Добавить в цитаты Настройки чтения

Страница 9 из 12

– Поехали ко мне. Спокойно все обсудим.

– Да хоть к тебе, хоть к черту на рога, но без объяснений я от тебя не отстану.

– Хорошо, сейчас я выйду, позвоню маме, потом Кристине завезу ее бумаги и заеду за тобой. Не жди!

– А-а-а, поверил!.. Не буду!

В ее квартире Свету дожидалась только Зоя Алексеевна.

– Бабушка, ну ты просто все продымила!

– Это вместо доброго вечера?

– Да какой он добрый?

– Жива, молода, здорова, хороша собой – и это у тебя не добрый вечер? Значит, проблемы в голове. Что, натворил твой Обезьян делов? И ты в пучину с головой?

– Да, наверное, хотя сама еще ничего не знаю. Переделка была серьезной. – И Света вкратце, без лишних сцен, рассказала бабушке, как провела вечер.

– Да, Света, дура ты темная! Почти вся в меня!

– Почему почти?

– Порядочная очень. Девять из десяти баб взяли бы с твоего Обезьяна контрибуцию, чтобы убытки перекрыть и материальные, и моральные, а ты будешь, как ангел, просто помогать. Я бы тоже так сделала из азарта, вот этим ты в меня, а то мать твоя – ну точный ее отец: холодная, как рыба. То-то я смеялась, когда твой папанька ее рыбонькой называл. Ох, Танька не в те сети попала, а все почему? Мать не слушала! А у меня опыт! Богатый!

– В чем?

– В мужчинах! Знаешь, сколько у меня их было…

– Не хочу сейчас об этом.

– Ты никогда не хочешь! А вот жалко, что маловато…

– Чего, мужиков у тебя, что ли, маловато?

– Нет, времени у меня на твое воспитание!

– Понятно.

Во входную дверь позвонили. Светлана открыла соседу.

– Света! Я потерял голову! – начал с порога Митька.

– Неужели в первый раз? – спросила за внучку Зоя Алексеевна.

– Да, так впервые. Свет, а ты? Что, куда-то собираешься? Я надеялся на рассказ о том, где и как ты отыскала своего хахаля.
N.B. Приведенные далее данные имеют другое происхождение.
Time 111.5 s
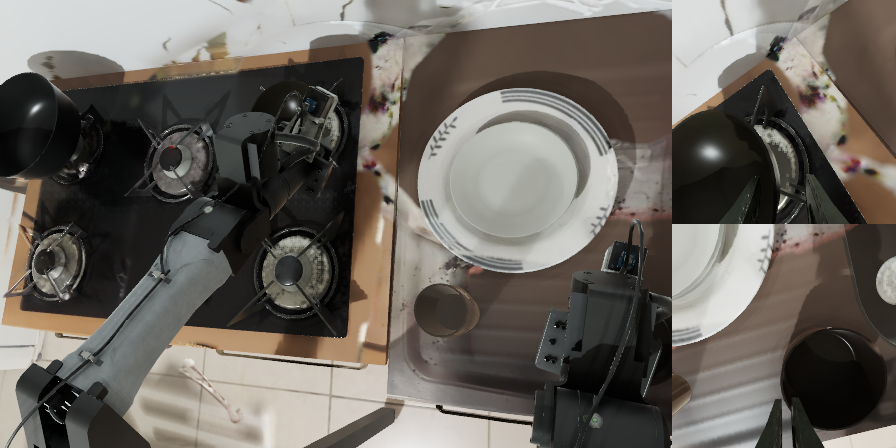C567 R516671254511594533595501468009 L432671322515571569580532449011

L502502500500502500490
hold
– Ну вы что, сговорились, что ли? «Хахаль», «обезьян» – ну зачем так? Тем более я сама еще не разобралась, – и в глазах Светы блеснули слезинки.

– Поезжай, внучка, разберись, а я за тебя Лампочку Ильича выслушаю и пару советов ему дам, чтобы голова на месте оставалась.

Убранство квартиры Арсения показалась Светлане очень лаконичным, и не то чтобы современным и не мужским, а просто функционально удобным. Не ускользнуло от Светы и то, что ничего не выдавало присутствия здесь ранее какой-либо женщины.

– Ищешь следы моих любовниц? – не удержался Арсений от вопроса, перехватив взгляд девушки.

– Любовниц? Их здесь было много? Я думала, вы жили с Кристиной.

– Нет. Она бывала здесь. Иногда. Редко. Но не жила никогда.

– Почему?

– Слушай, Голубева, только ты можешь задавать подобные вопросы своему мужчине о его бывших женщинах.



– А ты мой?

– Есть сомнения?

– Скорее, уверенность пошатнулась.

– Постараюсь ее зацементировать.

– Все будет зависеть от твоего рассказа.

– Пойдем на кухню. Поставим чайник.

Светлана пошла следом за Арсением. Они прошли через светлый коридор и вошли в следующее помещение, которое несколько поразило гостью. Вначале ее удивил не совсем обычный цвет стен и потолка. Словно красивейший закат оставил свою палитру – от темно-серого через сиреневый и нежно-оранжевый к едва уловимым оттенкам желтого и розового.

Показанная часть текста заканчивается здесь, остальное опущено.